According to this aspect, in some embodiments, the extrinsic reward is based at least in part a ratio of a sum of throughputs of network nodes in the cell to a sum of power consumptions of the network nodes in the cell. In some embodiments, the extrinsic reward is further based at least in part on a penalty factor to avoid overloading and based at least in part on a number of network nodes in the cell that are overloaded. In some embodiments, maximizing the extrinsic reward includes maximizing a throughput of a link between the network node and a plurality of WDs via a reconfigurable intelligent surface, RIS. In some embodiments, the policy is one of a greedy policy and an e-greedy policy. In some embodiments, the greedy policy provides a selected goal that increases the extrinsic reward when a random number exceeds a threshold and provides a randomly selected goal when the random number does not exceed the threshold.

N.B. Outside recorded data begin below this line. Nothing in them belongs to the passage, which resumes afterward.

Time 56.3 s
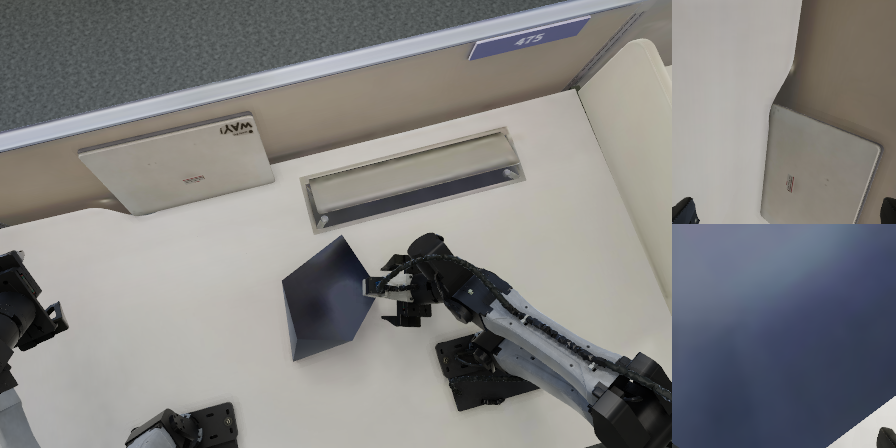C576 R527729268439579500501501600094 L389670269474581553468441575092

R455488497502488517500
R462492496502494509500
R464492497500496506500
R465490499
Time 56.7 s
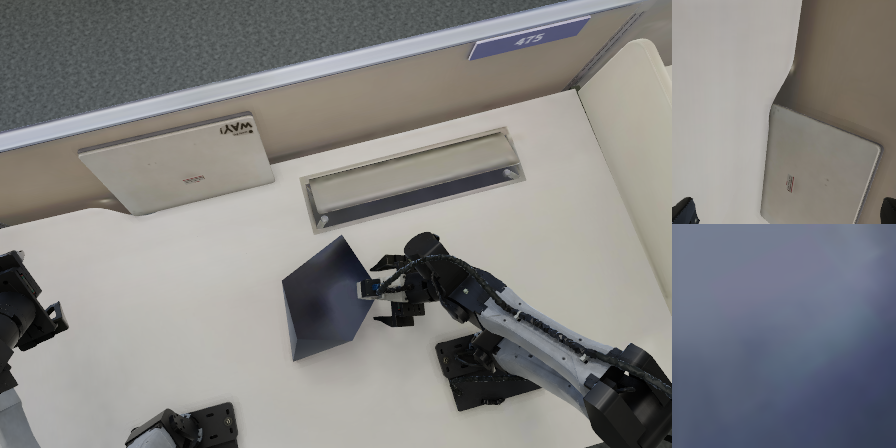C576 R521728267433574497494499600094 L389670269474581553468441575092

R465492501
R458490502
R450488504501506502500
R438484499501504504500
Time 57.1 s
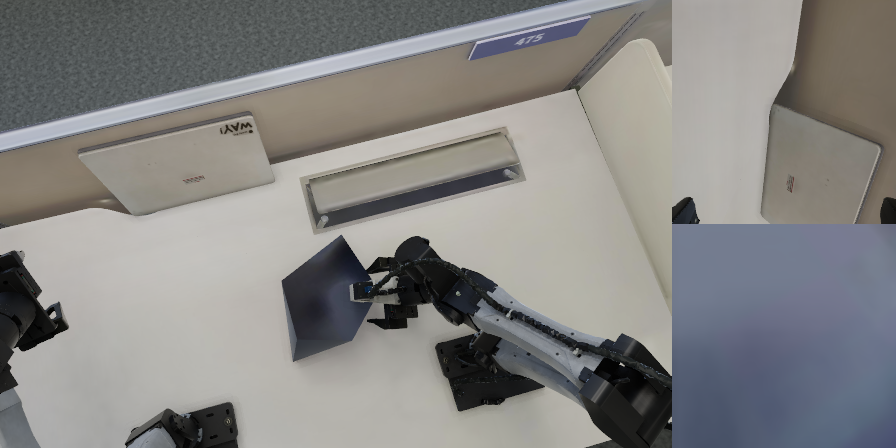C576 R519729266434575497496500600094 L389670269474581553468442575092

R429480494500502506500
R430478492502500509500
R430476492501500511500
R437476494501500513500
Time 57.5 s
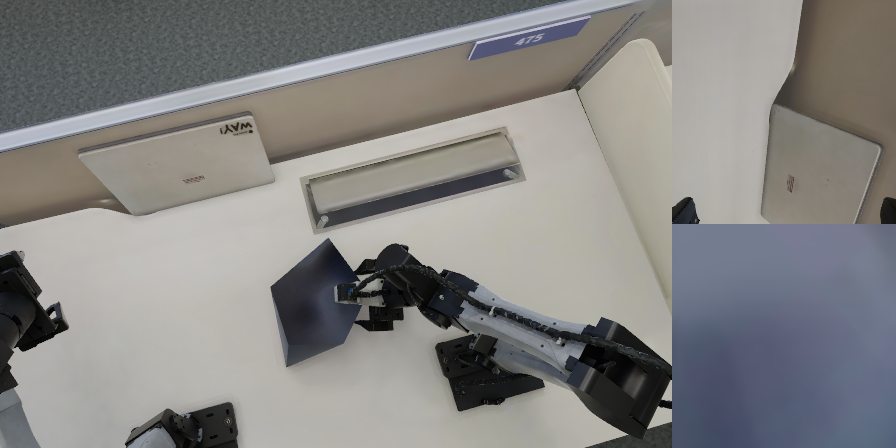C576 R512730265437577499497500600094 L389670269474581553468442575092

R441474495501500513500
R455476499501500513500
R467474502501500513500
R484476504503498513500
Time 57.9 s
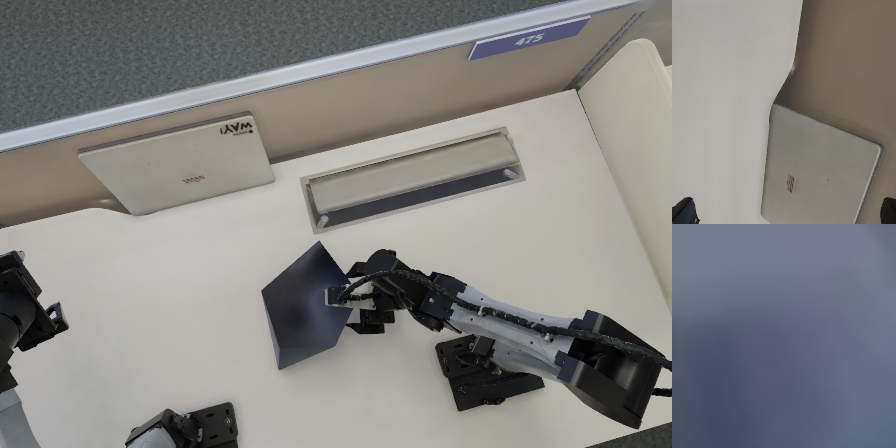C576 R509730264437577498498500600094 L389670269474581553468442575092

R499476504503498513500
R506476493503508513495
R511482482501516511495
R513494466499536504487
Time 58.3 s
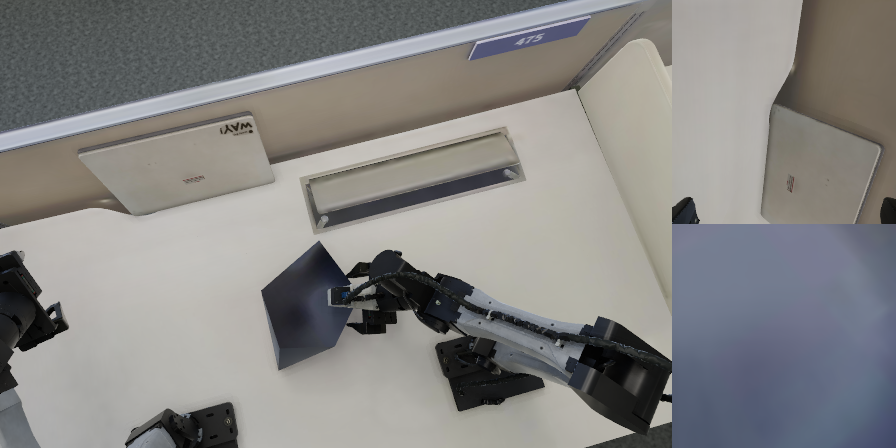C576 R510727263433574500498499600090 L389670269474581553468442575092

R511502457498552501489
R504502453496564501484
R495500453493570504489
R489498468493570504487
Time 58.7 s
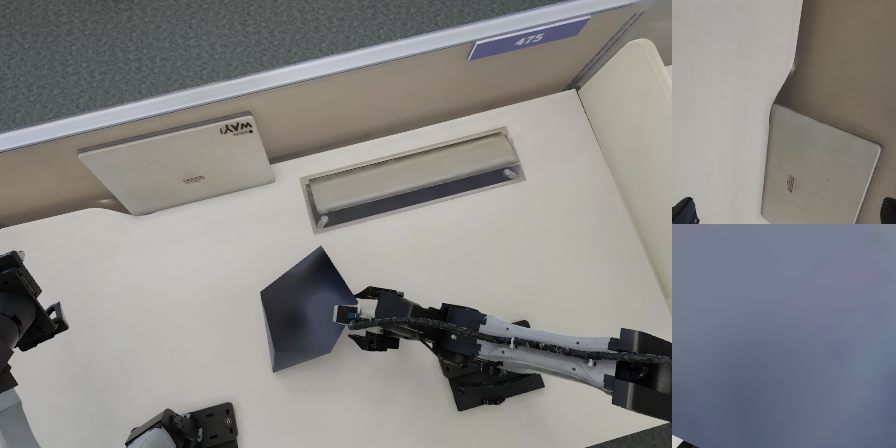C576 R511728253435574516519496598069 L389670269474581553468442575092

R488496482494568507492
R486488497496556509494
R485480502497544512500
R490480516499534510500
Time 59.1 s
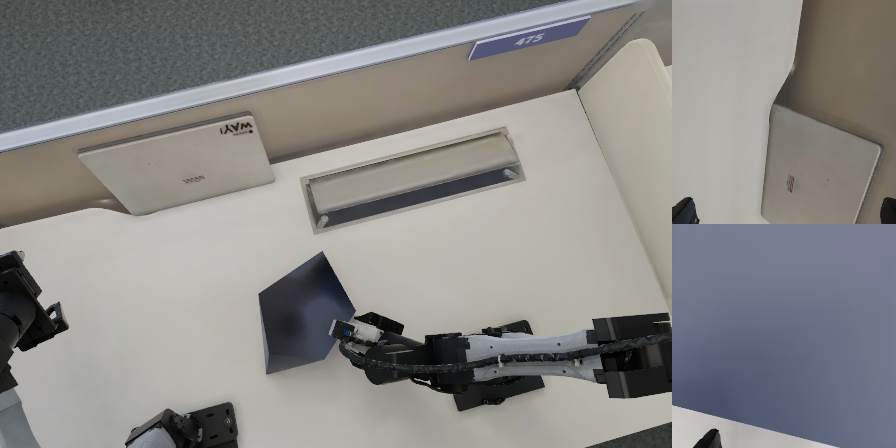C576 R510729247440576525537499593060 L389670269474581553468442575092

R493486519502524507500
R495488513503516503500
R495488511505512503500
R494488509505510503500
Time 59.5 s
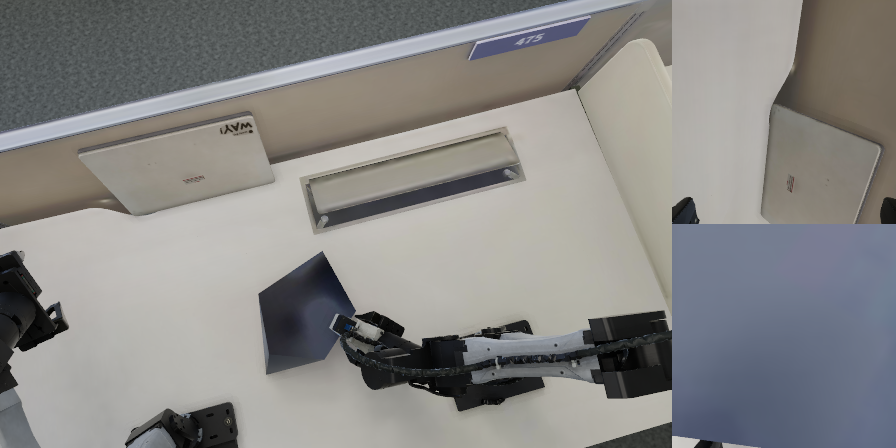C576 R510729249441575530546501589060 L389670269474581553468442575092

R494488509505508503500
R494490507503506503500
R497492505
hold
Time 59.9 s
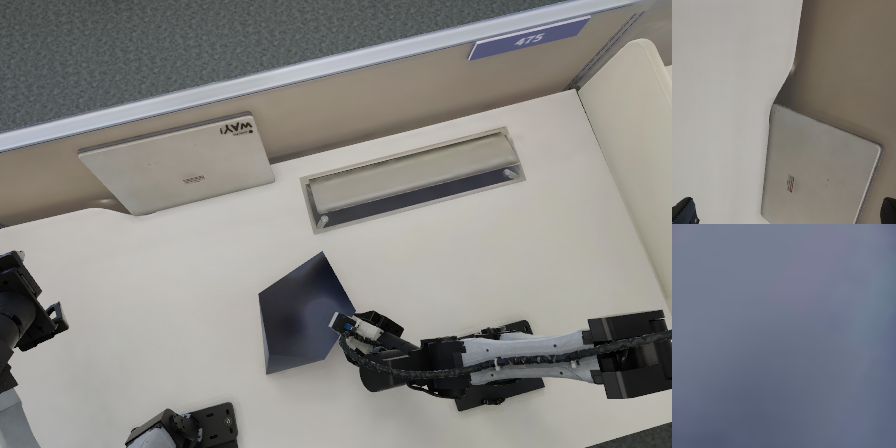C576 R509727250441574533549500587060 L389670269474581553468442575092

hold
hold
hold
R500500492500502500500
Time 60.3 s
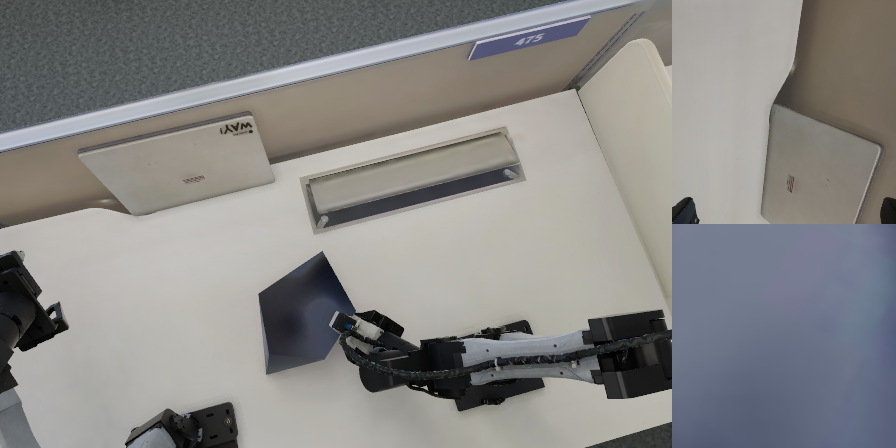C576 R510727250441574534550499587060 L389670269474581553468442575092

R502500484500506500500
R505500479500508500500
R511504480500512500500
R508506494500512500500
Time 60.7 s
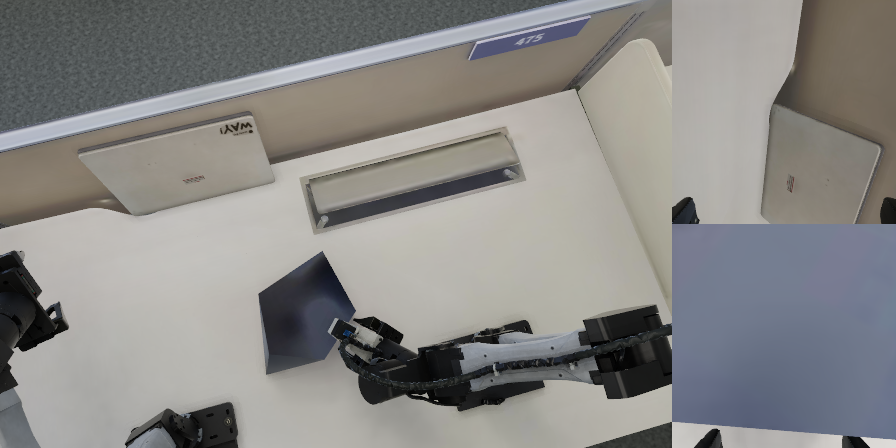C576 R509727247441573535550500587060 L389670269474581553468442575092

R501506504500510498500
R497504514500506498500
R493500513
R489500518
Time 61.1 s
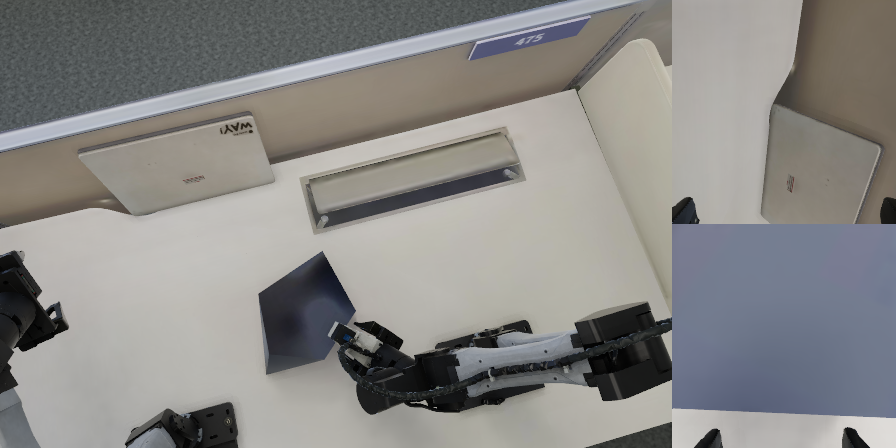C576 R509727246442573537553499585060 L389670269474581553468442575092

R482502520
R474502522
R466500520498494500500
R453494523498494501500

According to yet another aspect, a method implemented in a network node operating as a sub-controller and configured to communicate with a wireless device (WD) and at least one network node operating as a meta-controller is provided. The method includes: receiving a goal and an indication of a policy from the meta-controller; receiving an intrinsic reward, the intrinsic reward being based at least in part on a ratio of a throughput of the sub-controller to a transmission power of the sub-controller; and selecting an action based at least in part on the goal and according to the policy, the action including adjusting the transmission power of the sub-controller to increase the intrinsic reward.

According to this aspect, in some embodiments, the intrinsic reward is further based at least in part on a penalty factor to avoid overloading and based at least in part on a number of network nodes in a cell that are overloaded. In some embodiments, maximizing the intrinsic reward includes maximizing a throughput of a link between the network node and a plurality of WDs via a reconfigurable intelligent surface, RIS. In some embodiments, the policy is one of a greedy policy and an E-greedy policy. In some embodiments, the greedy policy provides a selected action that increases the intrinsic reward when a random number exceeds a threshold and provides a randomly selected action when the random number does not exceed the threshold. In some embodiments, the goal is an on/off state of the sub-controller.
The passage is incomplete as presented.